2nd Gen Concurrency:
# Allow multiple requests per instance
gcloud functions deploy my-func \
    --gen2 \
    --runtime=python311 \
    --trigger-http \
    --concurrency=80

# Your code must be thread-safe!
import threading
from flask import Flask

app = Flask(__name__)
lock = threading.Lock()
counter = 0

@app.route('/')
def handler():
    global counter
    with lock:
        counter += 1
        return f'Request {counter}'

7. How do you handle cold starts?

Cold Start Mitigation:

1. Minimum Instances (keep warm)
gcloud functions deploy my-func \
    --gen2 \
    --min-instances=1 \
    --trigger-http

2. Optimize initialization
# Bad - heavy imports in global scope
import pandas as pd
import tensorflow as tf

def handler(request):
    # Uses pre-loaded libraries
    ...

# Good - lazy loading
_model = None

def get_model():
    global _model
    if _model is None:
        import tensorflow as tf
        _model = tf.keras.models.load_model('model.h5')
    return _model

def handler(request):
    model = get_model()
    ...

3. Connection pooling
from google.cloud import bigquery

# Global client (reused across invocations)
client = bigquery.Client()

def handler(request):
    # Reuses existing client
    results = client.query('SELECT * FROM table')
    return list(results)

4. Use smaller runtimes
# Prefer:
# - Python (fast cold start)
# - Go (fast cold start)
# - Node.js (moderate)
# 
# Avoid for latency-sensitive:
# - Java (slower cold start)
# - .NET (slower cold start)

5. Reduce package size
# requirements.txt - only needed packages
functions-framework==3.*
google-cloud-bigquery==3.*
# Avoid: pandas, numpy unless needed

8. How do you manage secrets in Cloud Functions?
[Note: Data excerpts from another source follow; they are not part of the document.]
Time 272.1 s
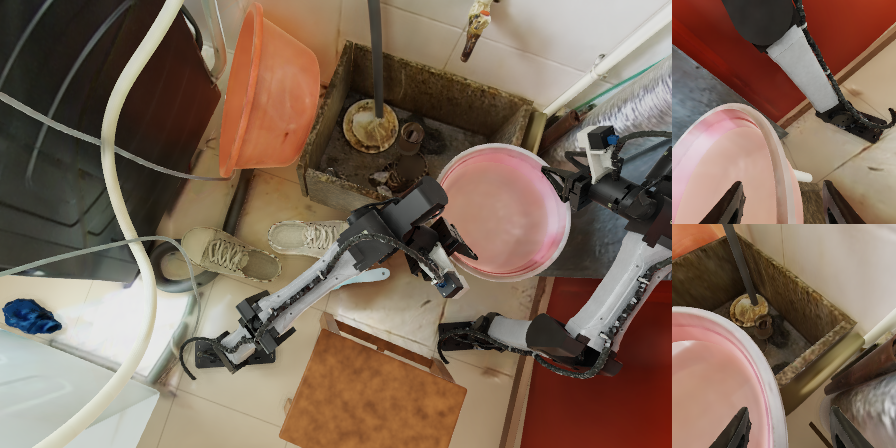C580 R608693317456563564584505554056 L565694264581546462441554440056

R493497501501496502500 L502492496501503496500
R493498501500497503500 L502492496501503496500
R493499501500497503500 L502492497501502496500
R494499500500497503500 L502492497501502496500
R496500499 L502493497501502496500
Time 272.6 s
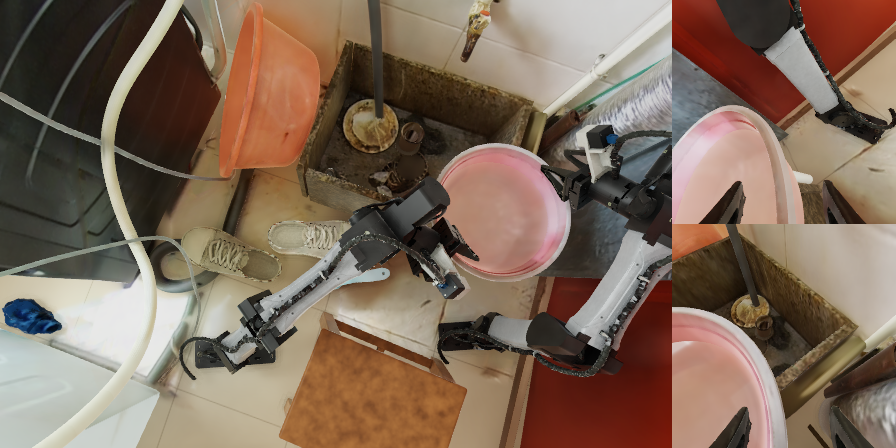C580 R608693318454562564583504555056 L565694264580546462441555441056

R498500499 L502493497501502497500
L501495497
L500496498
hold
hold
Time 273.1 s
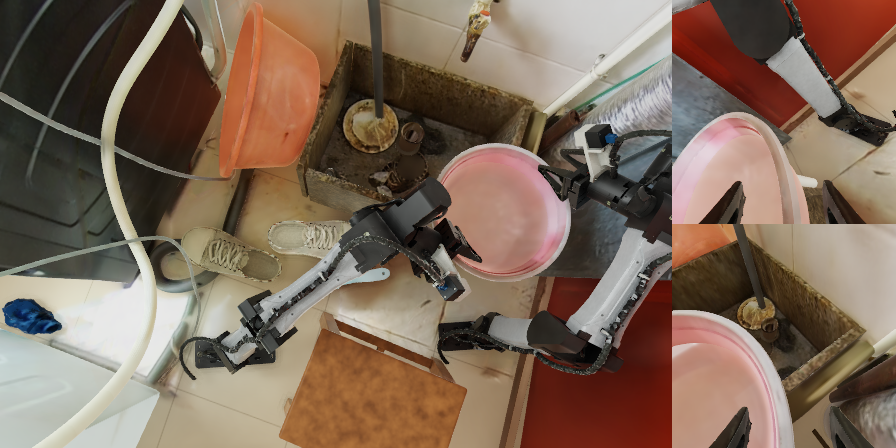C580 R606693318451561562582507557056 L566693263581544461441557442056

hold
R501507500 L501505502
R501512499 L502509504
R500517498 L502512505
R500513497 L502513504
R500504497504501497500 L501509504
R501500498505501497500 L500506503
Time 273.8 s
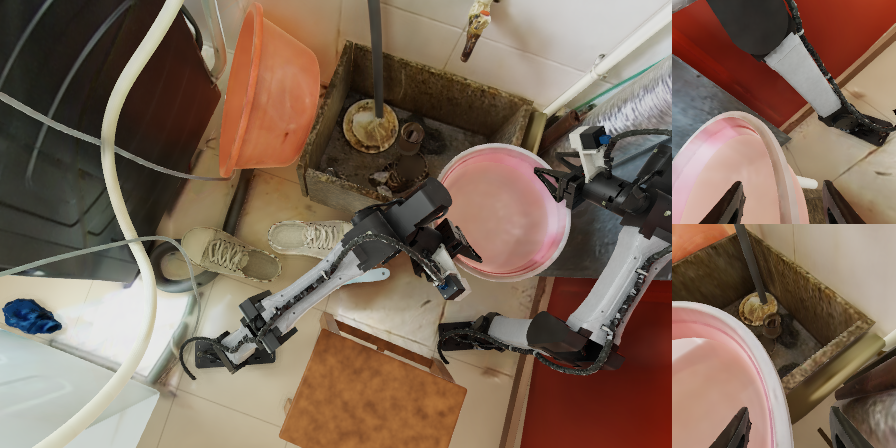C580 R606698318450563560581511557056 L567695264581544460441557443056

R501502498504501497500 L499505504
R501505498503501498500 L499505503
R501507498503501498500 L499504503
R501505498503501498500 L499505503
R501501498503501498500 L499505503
Secret Management Options:

1. Secret Manager (Recommended)
# Create secret
echo -n "my-api-key" | gcloud secrets create api-key --data-file=-

# Grant access to function service account
gcloud secrets add-iam-policy-binding api-key \
    --member="serviceAccount:my-project@appspot.gserviceaccount.com" \
    --role="roles/secretmanager.secretAccessor"

# Mount as environment variable
gcloud functions deploy my-func \
    --gen2 \
    --set-secrets="API_KEY=api-key:latest"

# Or mount as file
gcloud functions deploy my-func \
    --gen2 \
    --set-secrets="/secrets/api-key=api-key:latest"

# Access in code
import os
api_key = os.environ['API_KEY']

# Or with Secret Manager client
from google.cloud import secretmanager

def get_secret(secret_id):
    client = secretmanager.SecretManagerServiceClient()
    name = f"projects/my-project/secrets/{secret_id}/versions/latest"
    response = client.access_secret_version(name=name)
    return response.payload.data.decode('UTF-8')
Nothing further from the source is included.